Tantissimi sono i bambini affetti da patologie “inguaribili”, di cui la sua associazione si prende cura, i quali vivono nella necessità di quel costante sostengo tecnico per la respirazione negato ad Alfie, prima dai medici e poi dalle Corti inglesi, sull’aberrante presupposto che abbandonarlo al suo destino fosse nel suo “miglior interesse” (nonostante la contraria volontà dei genitori e la disponibilità a prendersi cura di lui offerta da parte di alcuni ospedali, tra cui il Bambin Gesù).

Nei protocolli inglesi relativi a certe patologie, ha spiegato l’Avv. Margherita Prandi, familiarista di Piacenza, ormai prevale una visione “utilitaristica” della vita che per cui, se non vi sono speranze di guarigione, il malato in gravi condizioni viene “lasciato andare”. Quindi, lo Stato, con una concezione tutta sua del “welfare”, di fatto e di diritto, si arroga il potere di discriminare tra coloro che hanno diritto alle cure e coloro la cui vita non è ritenuta più degna di attenzioni, anche contro la volontà delle famiglie che vorrebbero prendersi cura di essi.

Questa pericolosa deriva sta prendendo piede nel nostro ordinamento anche grazie all’approvazione della legge 209/17 sulle cd. “D.A.T.” laddove si consente ai rappresentanti degli incapaci di intendere e volere di interrompere ogni cura di persone in gravi e irreversibili condizioni di salute.

Il Dott.

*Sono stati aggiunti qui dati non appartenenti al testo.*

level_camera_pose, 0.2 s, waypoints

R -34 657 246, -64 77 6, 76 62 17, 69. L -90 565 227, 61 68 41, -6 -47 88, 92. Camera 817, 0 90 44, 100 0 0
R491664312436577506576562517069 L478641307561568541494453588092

Giacomo Rocchi, magistrato di Cassazione, è entrato nei dettagli di questa legge che (v. art. 3) offre ampi spazi all’ introduzione dell’ eutanasia omissiva allorché costringe il medico (esentandolo, guarda caso, da ogni responsabilità civile e penale – v. art. 1 c. 6) ad interrompere anche l’ alimentazione, la respirazione e idratazione (anch’essi ritenuti “trattamenti sanitari” dalla legge; v. art. 1 c. 5) alle persone non in grado di esprimere un valido consenso, dietro richiesta dei loro rappresentanti legali (genitori esercente la potestà sui minori, tutori, amministratori di sostegno), salvo poter ricorrere al giudice tutelare, qualora dissenta.

In tali casi si hanno evidenti analogie con quanto accaduto al piccolo Alfie, in cui i giudici, anche contro la volontà dei genitori e aderendo alla posizione dell’ospedale, hanno ritenuto inutile e indegna di essere vissuta la sua vita, privandolo di ogni assistenza e, quindi, provocandone la morte.

Da ultimo il magistrato Alfredo Mantovano ha messo in luce il fatto che la normativa, in temi come questo, segua quasi alla lettera le strade già tracciate da certi giudici che, dimenticandosi di essere, in base alla Costituzione, “soggetti alle leggi” emanate da organi istituzionalmente competenti, si ergono, usurpandone la funzione, a creatori di “nuovi diritti”, benchè inesistenti nell’ordinamento vigente; un esempio tra tutti il “diritto” alla morte.

Emblematico, in tal senso, secondo Mantovano, è il famoso caso di Eluana Englaro, persona gravemente disabile ma tutt’altro che terminale, la cui “volontà” di non voler più vivere se si fosse trovata in condizioni analoghe, fu ricavata dalla Cassazione, già “orientata” in tale direzione, sull’unico debolissimo appiglio costituito da una affermazione, tanto risalente nel tempo quanto occasionale, che la stessa avrebbe fatto in presenza di amici, consentendo al tutore, questa volta con il consenso del padre, di sospendere la nutrizione e l’idratazione che le suore, per anni, le avevano assicurato. Oggi tale caso è espressamente regolato dalla L. 219/2017.

Quella piccola creatura, con la sua tenacia nel voler vivere a dispetto della Scienza e della Legge, ha ricordato al mondo intero che lo Stato non è il padrone della vita e non può pretendere di stabilire quale sia degna di essere vissuta e quale invece no.